The judgment also raises an important issue in relation to the significance of a directors' knowledge at the point of insolvency. Although refusing to reach a definitive conclusion as to whether directors are to be judged on whether they knew (or ought to have known) that the threshold for engaging the creditor duty has been reached, it was observed that directors are obliged to keep themselves fully informed and up to date with company affairs. This should not come as a surprise to any director, but a gentle reminder is always worthwhile. While directors cannot run a business single-handedly and will need to delegate certain aspects, this is not an excuse for a director to deny all knowledge.
The Supreme Court also acknowledged that insolvency is not a straightforward process and that the financial position of a company can fluctuate significantly before insolvency becomes inevitable. It is advisable to make and retain a written record of decisions made and why, including any key points of debate and the conclusions reached. This should be standard protocol at any board or board committee meeting, including when the financial position of the company is strong, but becomes even more important when times for the business are not so good.
Further considerations:
- Ratification – Shareholders, acting unanimously, can usually ratify the directors' breach of duty but they cannot do so if the company is insolvent. As such, shareholders cannot ratify a breach of the creditor duty.
- Groups of creditors – The Supreme Court emphasised that it is the general body of creditors whose interests must be considered by the directors. How this will pan out where there are different creditor groups (e.g. secured and unsecured creditors) remains to be seen and further case law may be needed to resolve the potential conflict here.

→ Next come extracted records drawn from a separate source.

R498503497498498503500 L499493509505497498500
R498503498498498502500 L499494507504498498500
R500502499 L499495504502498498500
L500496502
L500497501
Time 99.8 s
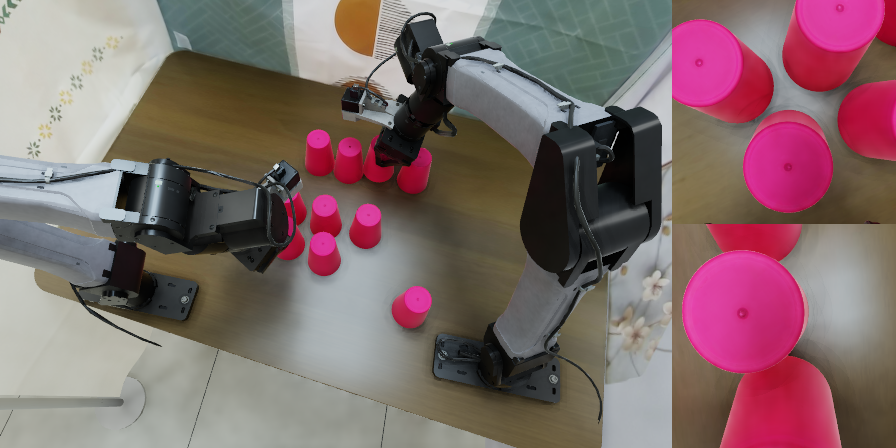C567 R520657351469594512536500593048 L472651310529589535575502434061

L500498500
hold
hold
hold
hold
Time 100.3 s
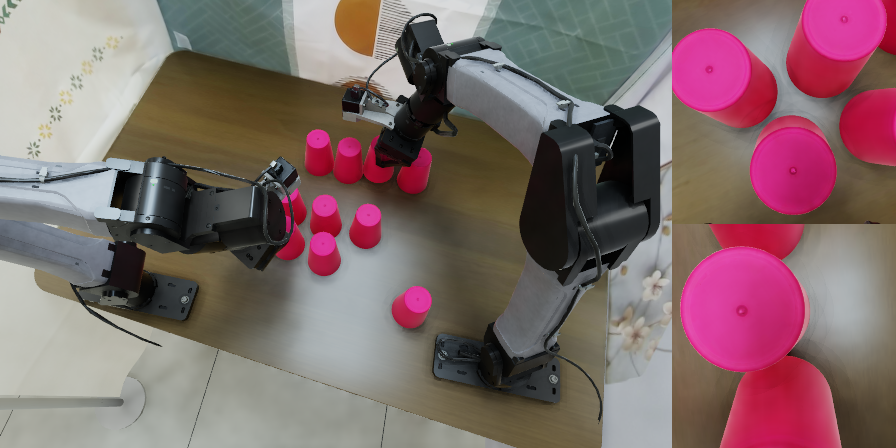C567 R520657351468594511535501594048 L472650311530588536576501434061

- Start-ups – Often, start-ups will be balance sheet insolvent simply because they need to spend a lot of capital. Although it is arguable that the creditor duty will apply to this type of technical insolvency, the balancing act concept should help here. We consider it unlikely that the courts will view the test as meaning that start-ups can't take risks, always assuming that decisions have been made properly.
Summary:
Although the Supreme Court decision clarifies that the duty to creditors kicks in later down the line than previously thought and potentially enables directors to try and "rescue" the company without having to be too cautious about falling foul of the creditor duty, the practical implications for company directors do not appear to have changed too much. It remains the case that directors should:
- continue to pay close attention to the operation, including the financial position, of the business
- document significant decisions made by the company and the reasons for them
- obtain independent legal advice as soon as it becomes apparent that the company is facing financial difficulties
The content of this article is intended to provide a general guide to the subject matter. Specialist advice should be sought about your specific circumstances.